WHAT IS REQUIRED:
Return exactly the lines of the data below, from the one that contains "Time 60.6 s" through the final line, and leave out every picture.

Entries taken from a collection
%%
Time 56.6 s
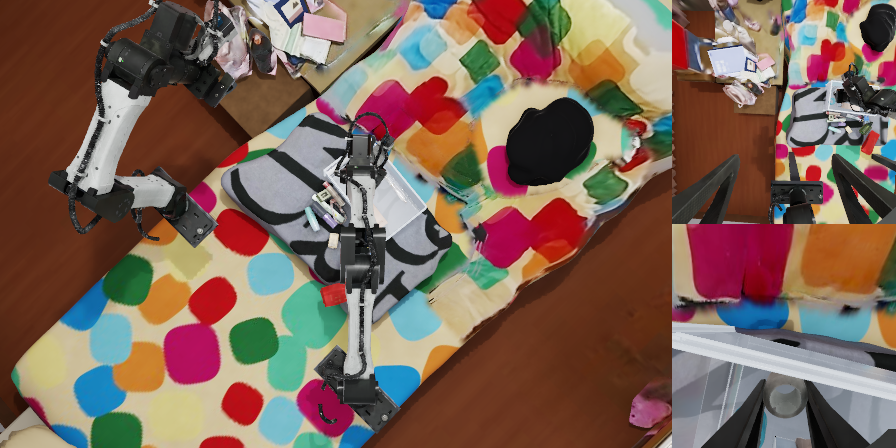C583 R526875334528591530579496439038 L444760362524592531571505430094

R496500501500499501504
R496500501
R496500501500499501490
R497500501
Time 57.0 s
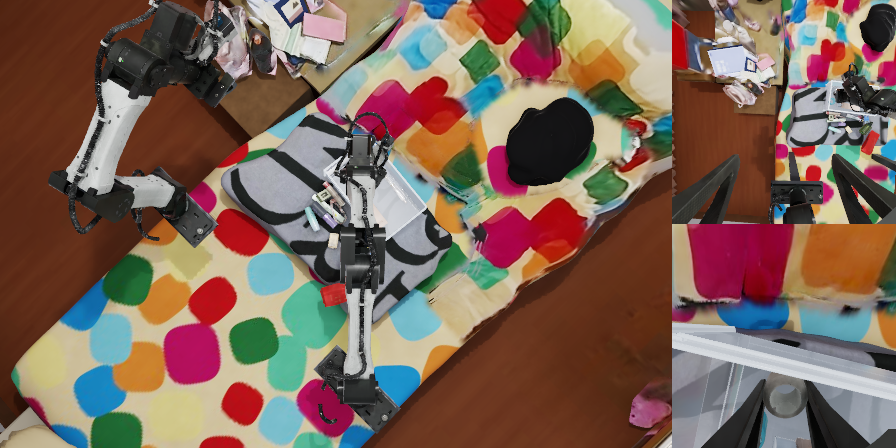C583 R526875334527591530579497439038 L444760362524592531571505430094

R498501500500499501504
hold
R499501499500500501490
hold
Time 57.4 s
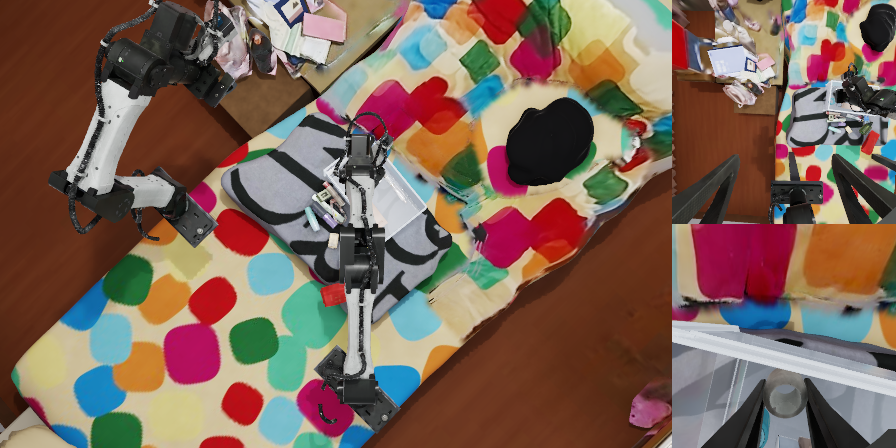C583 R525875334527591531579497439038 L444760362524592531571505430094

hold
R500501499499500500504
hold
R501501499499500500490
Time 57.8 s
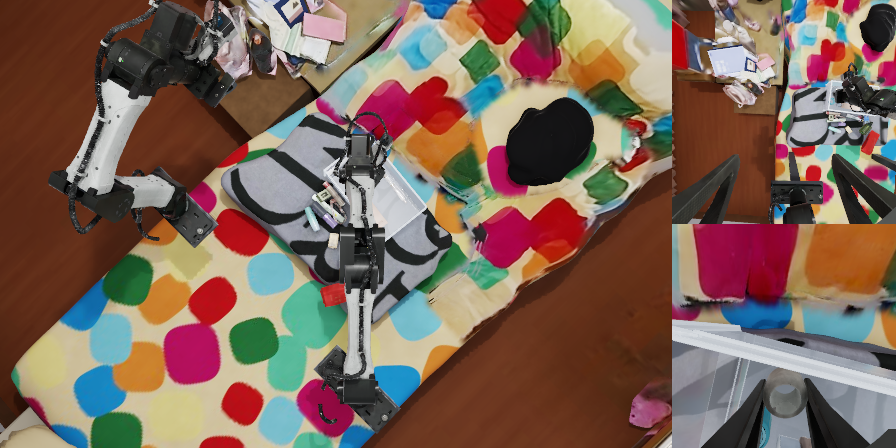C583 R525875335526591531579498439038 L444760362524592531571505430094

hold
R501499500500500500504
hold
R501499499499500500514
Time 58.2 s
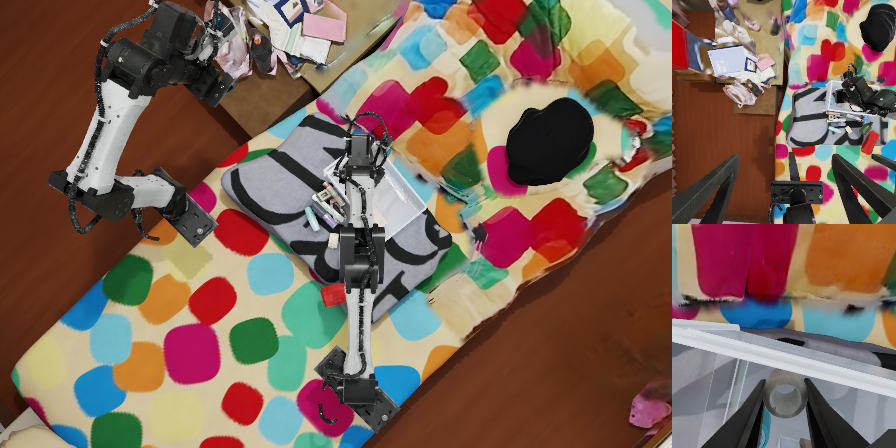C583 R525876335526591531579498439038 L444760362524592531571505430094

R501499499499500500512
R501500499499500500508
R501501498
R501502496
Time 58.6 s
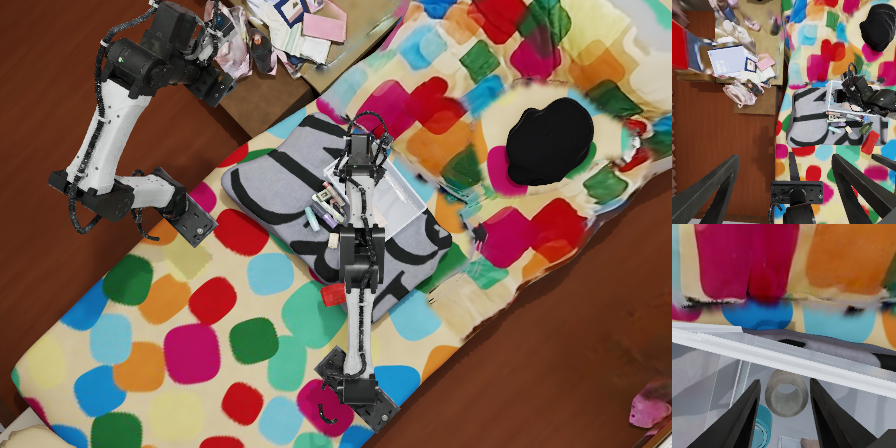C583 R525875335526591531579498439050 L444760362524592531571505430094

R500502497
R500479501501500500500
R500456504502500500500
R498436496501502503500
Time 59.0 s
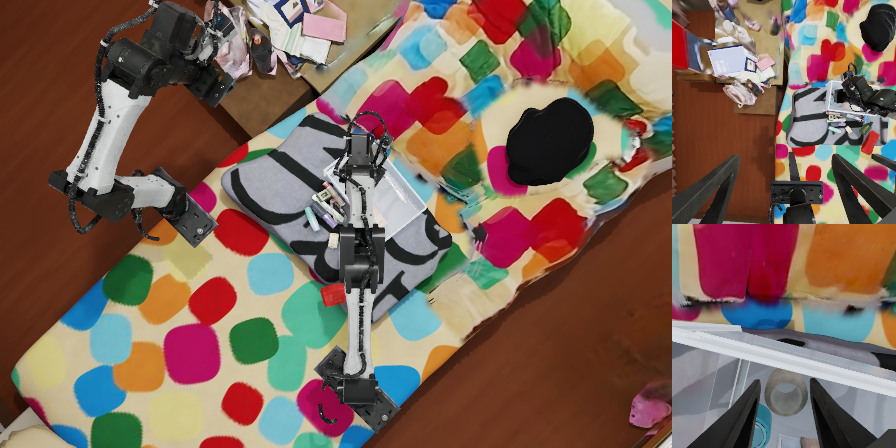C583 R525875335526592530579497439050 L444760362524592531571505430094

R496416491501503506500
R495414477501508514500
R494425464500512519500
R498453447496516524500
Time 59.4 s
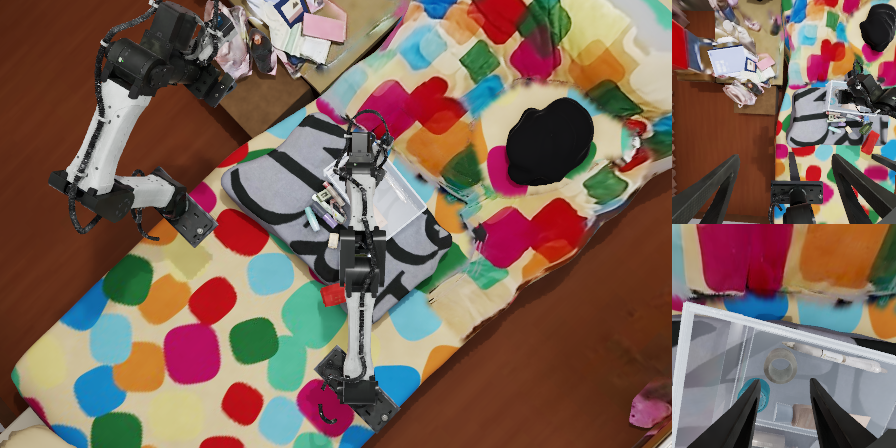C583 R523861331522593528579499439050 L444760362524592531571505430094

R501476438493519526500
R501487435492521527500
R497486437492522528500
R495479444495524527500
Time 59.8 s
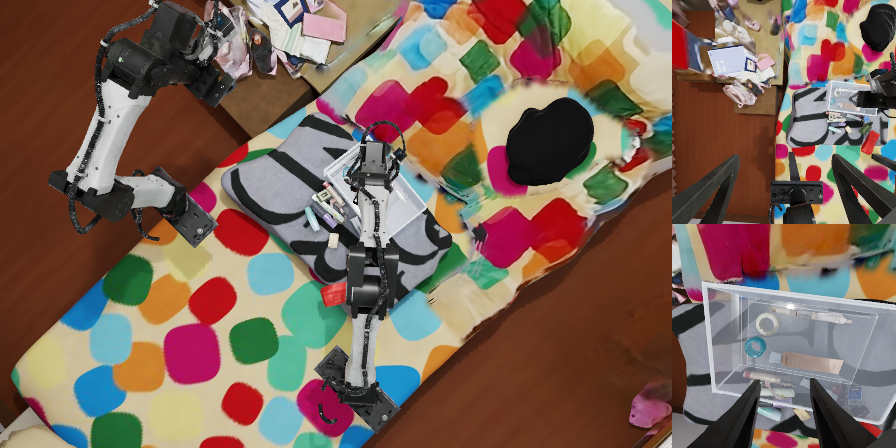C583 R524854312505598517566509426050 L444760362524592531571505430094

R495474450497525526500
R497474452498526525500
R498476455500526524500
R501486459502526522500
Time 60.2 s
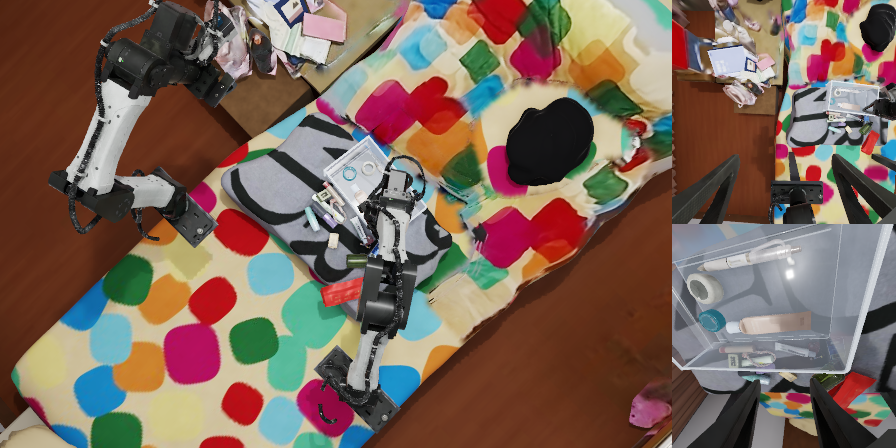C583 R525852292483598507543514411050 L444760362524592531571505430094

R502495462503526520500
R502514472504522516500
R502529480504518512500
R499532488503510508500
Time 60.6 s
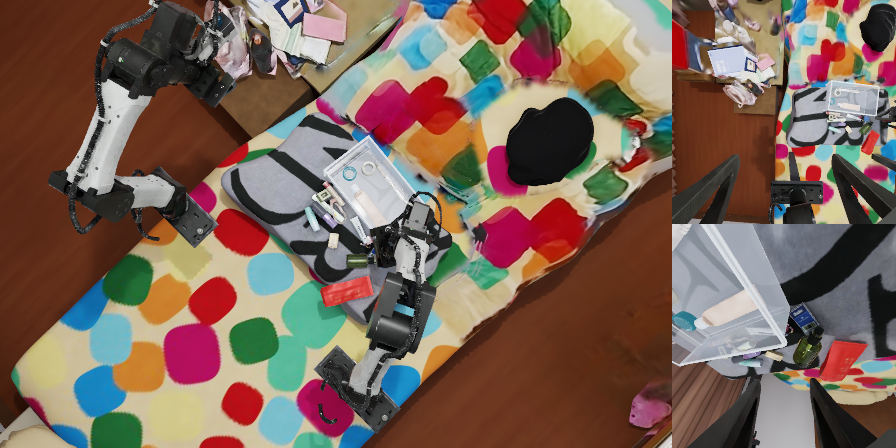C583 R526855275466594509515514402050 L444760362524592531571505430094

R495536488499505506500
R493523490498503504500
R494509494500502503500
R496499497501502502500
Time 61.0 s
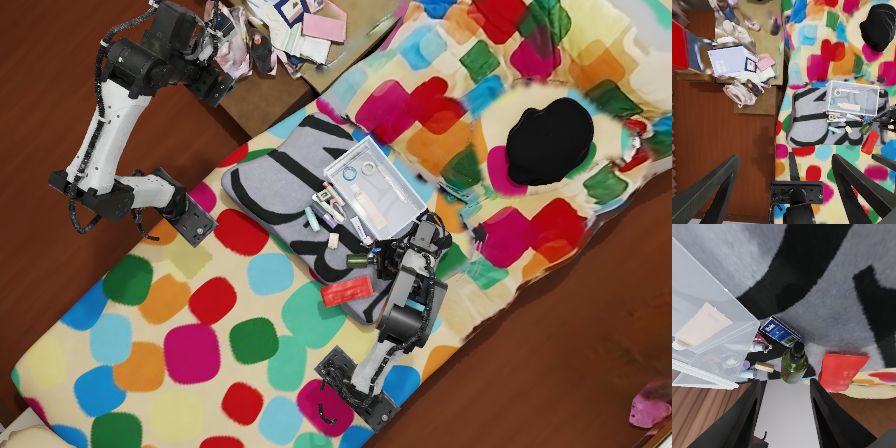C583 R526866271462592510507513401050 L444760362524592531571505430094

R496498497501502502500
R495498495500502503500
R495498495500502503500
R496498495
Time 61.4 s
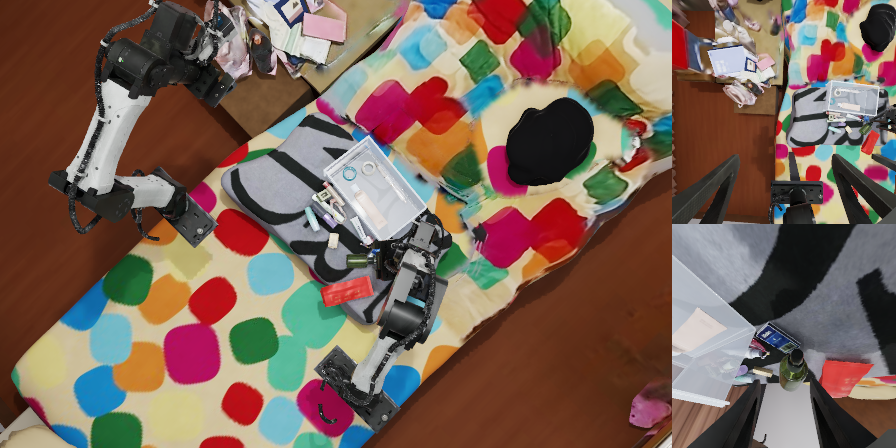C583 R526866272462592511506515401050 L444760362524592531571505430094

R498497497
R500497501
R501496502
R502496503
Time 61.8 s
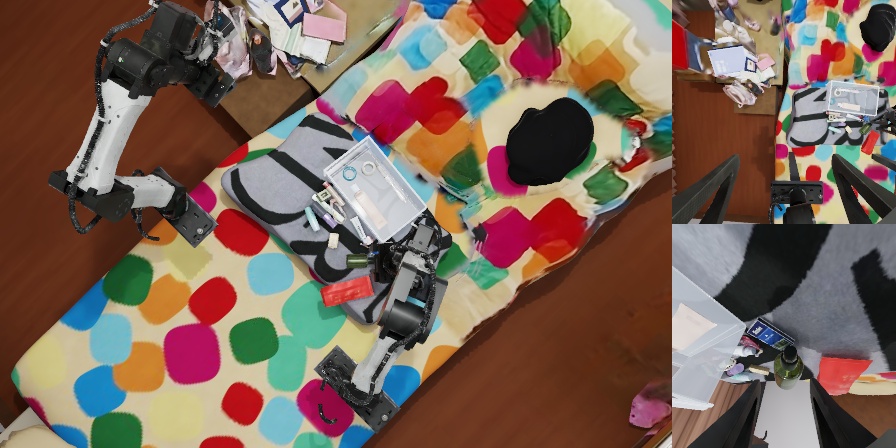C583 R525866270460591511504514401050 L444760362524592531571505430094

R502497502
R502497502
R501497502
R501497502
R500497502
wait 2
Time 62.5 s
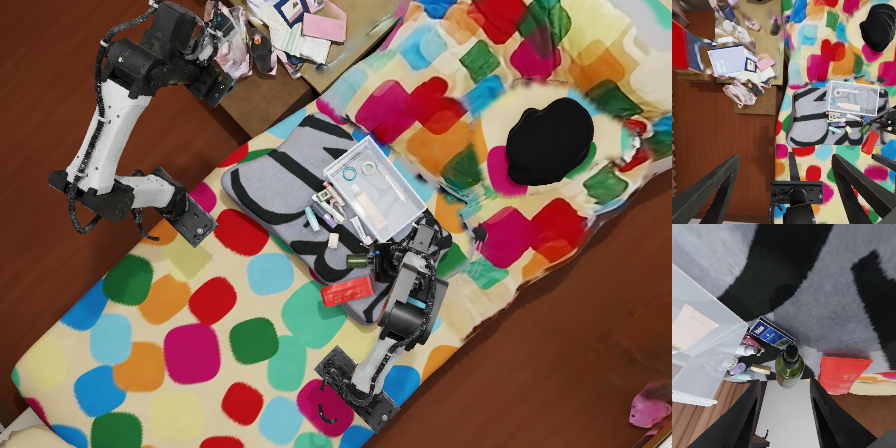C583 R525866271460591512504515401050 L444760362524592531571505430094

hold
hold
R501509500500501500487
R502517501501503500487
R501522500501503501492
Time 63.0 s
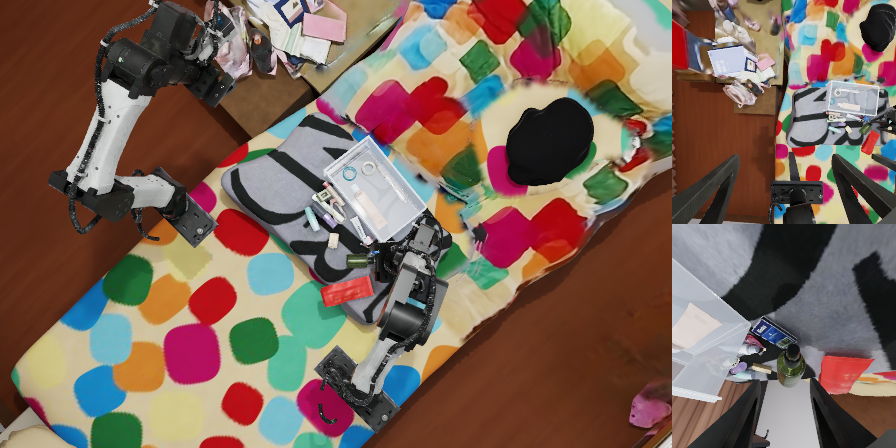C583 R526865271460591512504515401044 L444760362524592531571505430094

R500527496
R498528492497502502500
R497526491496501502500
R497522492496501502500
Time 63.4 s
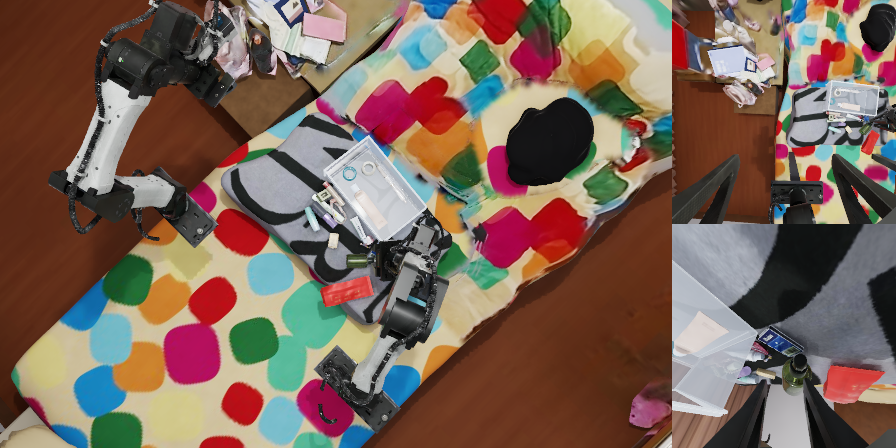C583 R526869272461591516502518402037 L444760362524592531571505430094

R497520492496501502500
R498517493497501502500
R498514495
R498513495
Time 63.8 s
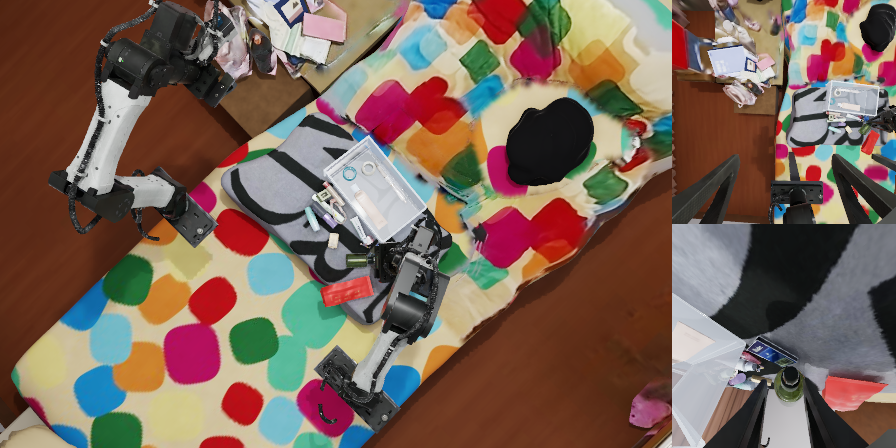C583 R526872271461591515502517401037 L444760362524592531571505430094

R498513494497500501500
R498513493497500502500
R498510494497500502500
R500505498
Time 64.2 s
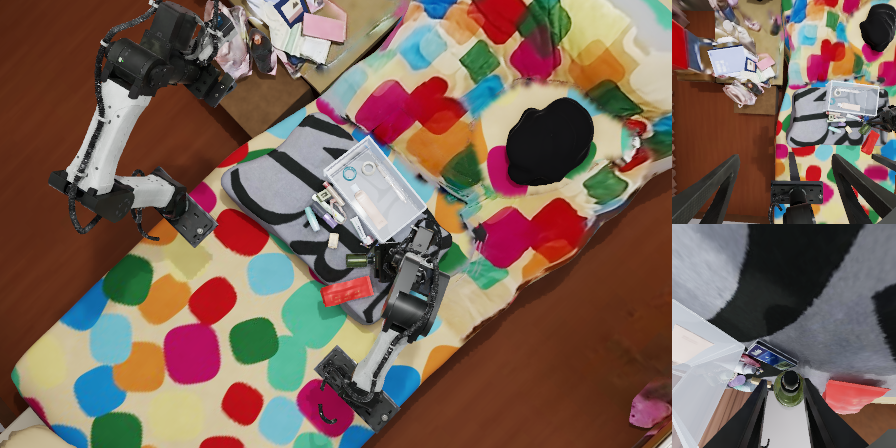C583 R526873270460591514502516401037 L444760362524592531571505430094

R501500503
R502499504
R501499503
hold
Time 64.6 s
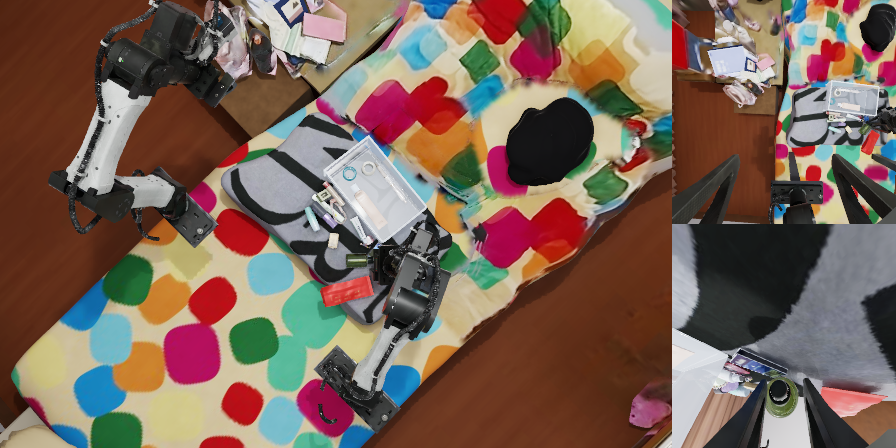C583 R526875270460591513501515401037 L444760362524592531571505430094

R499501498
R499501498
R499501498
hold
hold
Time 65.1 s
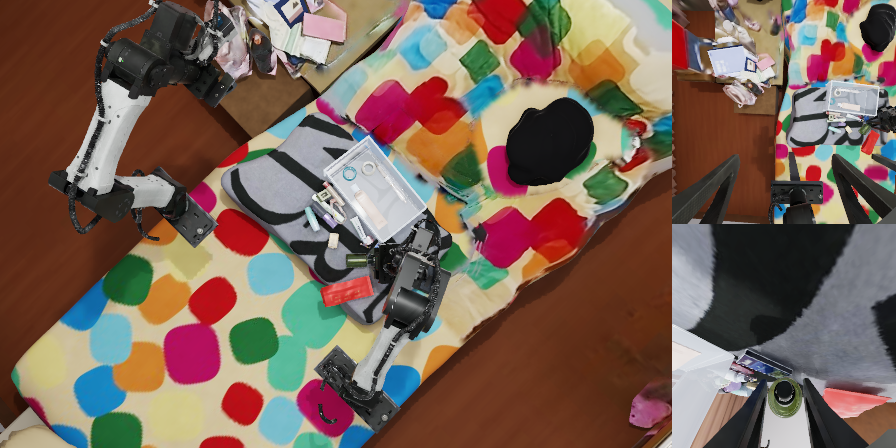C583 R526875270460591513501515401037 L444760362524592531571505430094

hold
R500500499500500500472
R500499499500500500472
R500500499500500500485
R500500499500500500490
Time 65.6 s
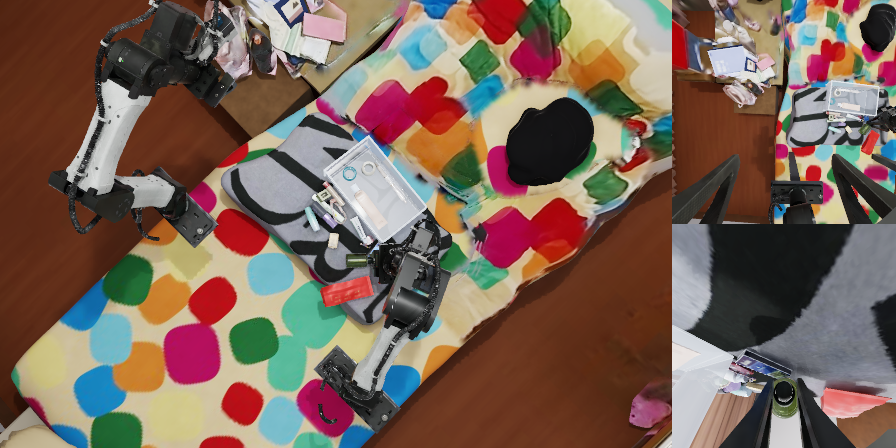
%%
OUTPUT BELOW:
Time 60.6 s
C583 R526855275466594509515514402050 L444760362524592531571505430094

R495536488499505506500
R493523490498503504500
R494509494500502503500
R496499497501502502500
Time 61.0 s
C583 R526866271462592510507513401050 L444760362524592531571505430094

R496498497501502502500
R495498495500502503500
R495498495500502503500
R496498495
Time 61.4 s
C583 R526866272462592511506515401050 L444760362524592531571505430094

R498497497
R500497501
R501496502
R502496503
Time 61.8 s
C583 R525866270460591511504514401050 L444760362524592531571505430094

R502497502
R502497502
R501497502
R501497502
R500497502
wait 2
Time 62.5 s
C583 R525866271460591512504515401050 L444760362524592531571505430094

hold
hold
R501509500500501500487
R502517501501503500487
R501522500501503501492
Time 63.0 s
C583 R526865271460591512504515401044 L444760362524592531571505430094

R500527496
R498528492497502502500
R497526491496501502500
R497522492496501502500
Time 63.4 s
C583 R526869272461591516502518402037 L444760362524592531571505430094

R497520492496501502500
R498517493497501502500
R498514495
R498513495
Time 63.8 s
C583 R526872271461591515502517401037 L444760362524592531571505430094

R498513494497500501500
R498513493497500502500
R498510494497500502500
R500505498
Time 64.2 s
C583 R526873270460591514502516401037 L444760362524592531571505430094

R501500503
R502499504
R501499503
hold
Time 64.6 s
C583 R526875270460591513501515401037 L444760362524592531571505430094

R499501498
R499501498
R499501498
hold
hold
Time 65.1 s
C583 R526875270460591513501515401037 L444760362524592531571505430094

hold
R500500499500500500472
R500499499500500500472
R500500499500500500485
R500500499500500500490
Time 65.6 s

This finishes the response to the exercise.